An example is the following:
[{1: {a:[1,2,3], b: 4}},
{2: {a:[4,5,6], d: 5}},
{3: {a:[1,2,3], b: 4}},
.....,
{1000: {a:[2,5,1], b: 99}},
]
Considering the previous example I would like to obtain:
[{1: {a:[1,2,3], b: 4}},
{2: {a:[4,5,6], d: 5}},
.....,
{1000: {a:[2,5,1], b: 99}},
]
In fact the dictionaries with keys 1 and 3 are identically in their values.
I tried with a set, but since dict is a not hashable type I am not able to do so.
How can i fix the problem?
EDIT
In my case the number of items inside the dict is not fix, so I can have:
[{1: {a:[1,2,3], b: 4}},
{2: {a:[4,5,6], d: 5}},
.....,
{1000: {a:[2,5,1], b: 99, c:["a","v"]}},
]
where the dict with keys 100 has three elements inside insted of two as the other shown.
Upvotes: 5
Views: 10985
Reputation: 16958
You can define a custom hash of your dictionaries by subclassing dict
:
class MyData(dict):
def __hash__(self):
return hash((k, repr(v)) for k, v in self.items())
l = [
{1: {'a': [1, 2, 3], 'b': 4}},
{2: {'a': [4, 5, 6], 'd': 5}},
{3: {'b': 4, 'a': [1, 2, 3]}},
{4: {'a': (4, 5, 6), 'd': 5}},
]
s = set([MyData(*d.values()) for d in l])
This is assuming that all the dictionaries in the list have only one key-value pair.
Upvotes: 3
Reputation: 1858
I don't know how big is your list and how many duplicates are in it, but, just in case, here is the basic solution.

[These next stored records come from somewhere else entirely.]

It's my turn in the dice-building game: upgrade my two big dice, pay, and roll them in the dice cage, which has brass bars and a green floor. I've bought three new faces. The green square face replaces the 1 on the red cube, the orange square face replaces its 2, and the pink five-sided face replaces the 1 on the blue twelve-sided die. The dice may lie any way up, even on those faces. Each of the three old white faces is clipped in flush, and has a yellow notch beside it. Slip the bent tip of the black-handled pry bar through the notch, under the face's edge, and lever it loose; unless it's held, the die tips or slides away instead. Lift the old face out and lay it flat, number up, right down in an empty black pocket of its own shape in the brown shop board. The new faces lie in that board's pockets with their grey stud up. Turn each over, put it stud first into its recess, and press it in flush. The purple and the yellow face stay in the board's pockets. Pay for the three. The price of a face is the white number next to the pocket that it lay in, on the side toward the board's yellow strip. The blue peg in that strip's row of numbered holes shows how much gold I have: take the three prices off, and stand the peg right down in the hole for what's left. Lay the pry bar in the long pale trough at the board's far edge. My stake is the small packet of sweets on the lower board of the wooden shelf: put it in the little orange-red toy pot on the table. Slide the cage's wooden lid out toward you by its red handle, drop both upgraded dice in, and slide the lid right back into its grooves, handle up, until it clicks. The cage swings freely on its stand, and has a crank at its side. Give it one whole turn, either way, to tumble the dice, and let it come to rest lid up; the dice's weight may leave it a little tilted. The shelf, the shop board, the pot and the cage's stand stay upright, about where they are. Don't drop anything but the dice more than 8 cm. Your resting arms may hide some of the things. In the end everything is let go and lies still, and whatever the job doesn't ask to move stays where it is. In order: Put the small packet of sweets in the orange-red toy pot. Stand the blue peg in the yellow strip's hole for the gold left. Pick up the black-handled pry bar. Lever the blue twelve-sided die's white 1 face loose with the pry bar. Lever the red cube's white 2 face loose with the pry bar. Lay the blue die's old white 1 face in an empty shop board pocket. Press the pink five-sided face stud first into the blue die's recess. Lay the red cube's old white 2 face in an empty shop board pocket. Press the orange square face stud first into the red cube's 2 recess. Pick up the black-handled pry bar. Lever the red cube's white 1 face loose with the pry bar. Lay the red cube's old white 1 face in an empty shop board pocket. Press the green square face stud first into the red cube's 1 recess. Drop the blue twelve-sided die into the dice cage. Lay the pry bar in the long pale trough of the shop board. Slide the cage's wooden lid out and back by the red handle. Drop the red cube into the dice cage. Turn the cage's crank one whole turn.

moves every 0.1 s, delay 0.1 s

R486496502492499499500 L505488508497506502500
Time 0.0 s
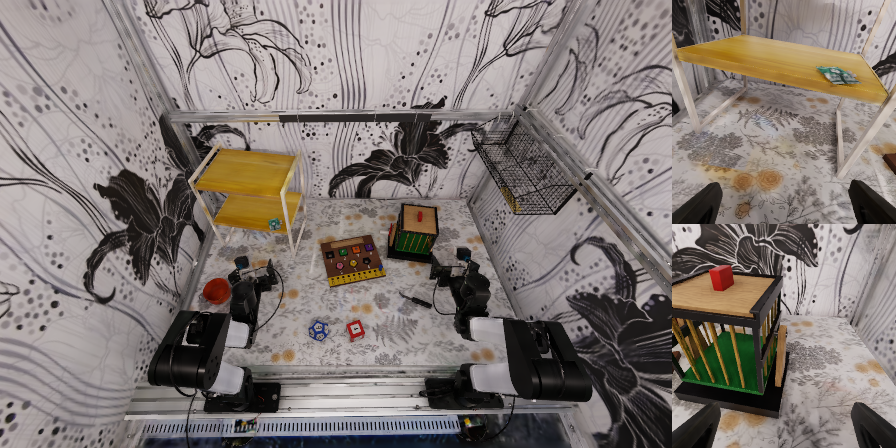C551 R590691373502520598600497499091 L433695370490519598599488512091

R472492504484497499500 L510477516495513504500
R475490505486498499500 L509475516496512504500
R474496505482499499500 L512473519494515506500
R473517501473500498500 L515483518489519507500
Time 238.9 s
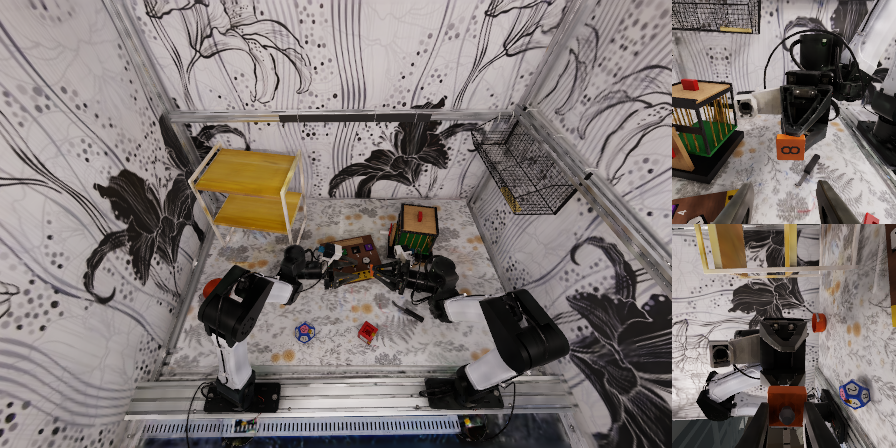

It might be not efficient, but you don't have to worry about elements type:
import datetime as dt
data = [
{1: {"b": 4, "a":[1,2,3]}},
{2: {"a":[4,5,6], "d": 5}},
{3: {"a":[1,2,3], "b": 4}},
{4: {'a': dt.datetime(2019, 5, 10), 'd': set([4])}},
{5: {'a': dt.datetime(2019, 5, 10), 'd': set([4])}},
{6: {"a":[2,5,1], "b": 99}},
{7: {"a":[5,2,1], "b": 99}},
{8: {"a":(5,2,1), "b": 99}}
]
seen = []
output = []
for d in data:
for k, v in d.items():
if v not in seen:
seen.append(v)
output.append({k:v})
>>> print(output)
[{1: {'a': [1, 2, 3], 'b': 4}},
{2: {'a': [4, 5, 6], 'd': 5}},
{4: {'a': datetime.datetime(2019, 5, 10, 0, 0), 'd': {4}}},
{6: {'a': [2, 5, 1], 'b': 99}},
{7: {'a': [5, 2, 1], 'b': 99}},
{8: {'a': (5, 2, 1), 'b': 99}}]
Upvotes: 0
Reputation: 535
This is the simplest solution I've been able to come up with assuming the nested dictionary like
{1: {'a': [1,2,3,5,79], 'b': 234 ...}}
as long as the only container inside the dictionary is a list like {'a': [1,2,3..]}
then this will work. Or you can just add a simple check like the function below will show.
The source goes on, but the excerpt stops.